The generally reliable Ian Buruma recently reported that a few years later Grass made a similarly ludicrous comparison: he likened the stationing of U.S. Pershing missiles on German soil to the Nazi plan to exterminate the Jews. This was poisonous nonsense; it sounded bad at the time, and it may sound a little worse when you discover that the speaker was a former SS man. Germans themselves understandably tended to find irritating Grass’s insistence that East Germany had no right to voluntarily join a democratic West Germany, and when voluntary unification did occur, Grass compared it to the Anschluss (Hitler’s annexation of Austria). When Der Spiegel five years later ran a cover depicting a Grass novel being torn apart, Irving writes that “The magazine might as well have conducted a book burning.” Well, a Nazi book burning, which the remark necessarily recalls, generally involved the banning by law of the books being burnt, and eventually, in a number of cases, the incineration of their authors, whereas the reunified German state in which Der Spiegel published that cover was not much for burning either books or people. Hindsight has not been kind to the Reagan:Hitler comparison, and Irving’s remark on book burning suggests that he has as feeble an understanding of the historical peculiarities of the Third Reich as does his hero, and also a curious notion of courage, and of its opposite, cowardice.

With respect to courage and cowardice, Irving several times praises Grass’s courage, while impugning the cowardice of his critics: “Grass’s most egregious critic—Christopher Hitchens, in Slate—calls him ‘something of a bigmouth and a fraud, and also something of a hypocrite.’ It is Grass’s craven critics—the fatuous Hitchens among them—who should feel ashamed.” Why courageous? Wherefore craven? It took initially significant literary gifts but no vast courage to be Günter Grass in West Germany, where Grass made a very good career out of being the self-appointed national scold. Christopher Hitchens, whose self-described contrarianism seems genuinely fearless, is an odd man to call a craven critic, and while many find Hitchens maddening, few have ever called him fatuous—reckless and vitriolic, maybe, but not fatuous.

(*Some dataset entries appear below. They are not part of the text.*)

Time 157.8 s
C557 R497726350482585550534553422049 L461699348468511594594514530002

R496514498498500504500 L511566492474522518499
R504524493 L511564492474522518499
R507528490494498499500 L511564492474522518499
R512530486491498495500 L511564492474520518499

As alliteration, both “Grass’s most egregious” and “craven critics” recall Spiro Agnew’s “nattering nabobs of negativism”: comically bad writing under the curious misapprehension that it is good writing. Irving’s piece is on more than one occasion unintentionally amusing: For example, while it begins with praise of Grass’s literary gifts, Irving implies that these literary gifts are not least so great an achievement, for which much should be forgiven if anything at all need be forgiven, because they served to inspire Irving to become a novelist. Irving’s second sentence, in a piece approaching 4500 words, notes that “. . . Dickens made me want to be a writer—but it was reading “The Tin Drum” at 19 and 20 that showed me how. It was Günter Grass who demonstrated that it was possible to be a living writer who wrote with Dickens’s full range of emotion and relentless outpouring of language . . .” Justifying more than sixty years of bullying and evasiveness on the grounds that Grass is indirectly responsible for producing The Cider House Rules is not a risk-free rhetorical strategy. Similarly, Irving praises Grass’s “moral certainty,” a quality less consistently alluring than Irving seems to think it is, in Grass or in anyone else. So it turns out that hindsight, which is proverbially said to be always 20/20, can on occasion fall sadly short of that high rating. In this case, hindsight has failed not Grass’s enemies, but his friends.